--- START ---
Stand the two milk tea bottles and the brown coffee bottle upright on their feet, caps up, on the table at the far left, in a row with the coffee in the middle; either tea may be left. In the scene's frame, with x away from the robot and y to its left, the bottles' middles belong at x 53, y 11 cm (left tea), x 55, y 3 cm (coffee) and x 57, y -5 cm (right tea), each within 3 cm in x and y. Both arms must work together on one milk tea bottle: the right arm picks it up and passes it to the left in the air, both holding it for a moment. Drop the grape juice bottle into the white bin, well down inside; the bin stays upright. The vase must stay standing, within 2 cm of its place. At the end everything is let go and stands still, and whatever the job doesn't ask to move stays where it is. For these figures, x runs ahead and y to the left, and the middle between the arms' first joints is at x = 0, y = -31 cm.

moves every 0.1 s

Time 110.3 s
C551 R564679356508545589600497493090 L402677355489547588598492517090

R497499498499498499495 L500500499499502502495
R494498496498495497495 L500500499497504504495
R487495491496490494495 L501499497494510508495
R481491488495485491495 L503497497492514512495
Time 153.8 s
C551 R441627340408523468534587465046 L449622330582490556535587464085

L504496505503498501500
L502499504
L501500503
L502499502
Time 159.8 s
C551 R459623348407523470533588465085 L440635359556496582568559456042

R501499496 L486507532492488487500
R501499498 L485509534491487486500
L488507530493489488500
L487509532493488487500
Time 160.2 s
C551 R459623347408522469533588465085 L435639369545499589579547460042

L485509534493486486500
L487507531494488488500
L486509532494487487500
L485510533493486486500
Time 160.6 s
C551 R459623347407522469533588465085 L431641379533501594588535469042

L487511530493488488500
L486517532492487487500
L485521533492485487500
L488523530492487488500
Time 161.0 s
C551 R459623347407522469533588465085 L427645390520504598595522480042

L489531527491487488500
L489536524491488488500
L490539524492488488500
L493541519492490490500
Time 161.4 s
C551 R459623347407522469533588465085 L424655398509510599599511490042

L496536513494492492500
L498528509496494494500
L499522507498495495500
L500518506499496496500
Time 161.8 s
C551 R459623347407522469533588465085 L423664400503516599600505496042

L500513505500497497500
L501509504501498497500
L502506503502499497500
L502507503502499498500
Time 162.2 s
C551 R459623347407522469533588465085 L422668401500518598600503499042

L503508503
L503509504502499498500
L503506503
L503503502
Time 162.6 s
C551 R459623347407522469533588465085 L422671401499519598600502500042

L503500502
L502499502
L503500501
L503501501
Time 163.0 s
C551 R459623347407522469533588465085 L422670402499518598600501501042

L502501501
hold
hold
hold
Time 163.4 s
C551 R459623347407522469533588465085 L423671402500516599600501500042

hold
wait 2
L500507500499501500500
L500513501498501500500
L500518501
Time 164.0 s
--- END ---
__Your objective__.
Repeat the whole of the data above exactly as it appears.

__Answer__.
Stand the two milk tea bottles and the brown coffee bottle upright on their feet, caps up, on the table at the far left, in a row with the coffee in the middle; either tea may be left. In the scene's frame, with x away from the robot and y to its left, the bottles' middles belong at x 53, y 11 cm (left tea), x 55, y 3 cm (coffee) and x 57, y -5 cm (right tea), each within 3 cm in x and y. Both arms must work together on one milk tea bottle: the right arm picks it up and passes it to the left in the air, both holding it for a moment. Drop the grape juice bottle into the white bin, well down inside; the bin stays upright. The vase must stay standing, within 2 cm of its place. At the end everything is let go and stands still, and whatever the job doesn't ask to move stays where it is. For these figures, x runs ahead and y to the left, and the middle between the arms' first joints is at x = 0, y = -31 cm.

moves every 0.1 s

Time 110.3 s
C551 R564679356508545589600497493090 L402677355489547588598492517090

R497499498499498499495 L500500499499502502495
R494498496498495497495 L500500499497504504495
R487495491496490494495 L501499497494510508495
R481491488495485491495 L503497497492514512495
Time 153.8 s
C551 R441627340408523468534587465046 L449622330582490556535587464085

L504496505503498501500
L502499504
L501500503
L502499502
Time 159.8 s
C551 R459623348407523470533588465085 L440635359556496582568559456042

R501499496 L486507532492488487500
R501499498 L485509534491487486500
L488507530493489488500
L487509532493488487500
Time 160.2 s
C551 R459623347408522469533588465085 L435639369545499589579547460042

L485509534493486486500
L487507531494488488500
L486509532494487487500
L485510533493486486500
Time 160.6 s
C551 R459623347407522469533588465085 L431641379533501594588535469042

L487511530493488488500
L486517532492487487500
L485521533492485487500
L488523530492487488500
Time 161.0 s
C551 R459623347407522469533588465085 L427645390520504598595522480042

L489531527491487488500
L489536524491488488500
L490539524492488488500
L493541519492490490500
Time 161.4 s
C551 R459623347407522469533588465085 L424655398509510599599511490042

L496536513494492492500
L498528509496494494500
L499522507498495495500
L500518506499496496500
Time 161.8 s
C551 R459623347407522469533588465085 L423664400503516599600505496042

L500513505500497497500
L501509504501498497500
L502506503502499497500
L502507503502499498500
Time 162.2 s
C551 R459623347407522469533588465085 L422668401500518598600503499042

L503508503
L503509504502499498500
L503506503
L503503502
Time 162.6 s
C551 R459623347407522469533588465085 L422671401499519598600502500042

L503500502
L502499502
L503500501
L503501501
Time 163.0 s
C551 R459623347407522469533588465085 L422670402499518598600501501042

L502501501
hold
hold
hold
Time 163.4 s
C551 R459623347407522469533588465085 L423671402500516599600501500042

hold
wait 2
L500507500499501500500
L500513501498501500500
L500518501
Time 164.0 s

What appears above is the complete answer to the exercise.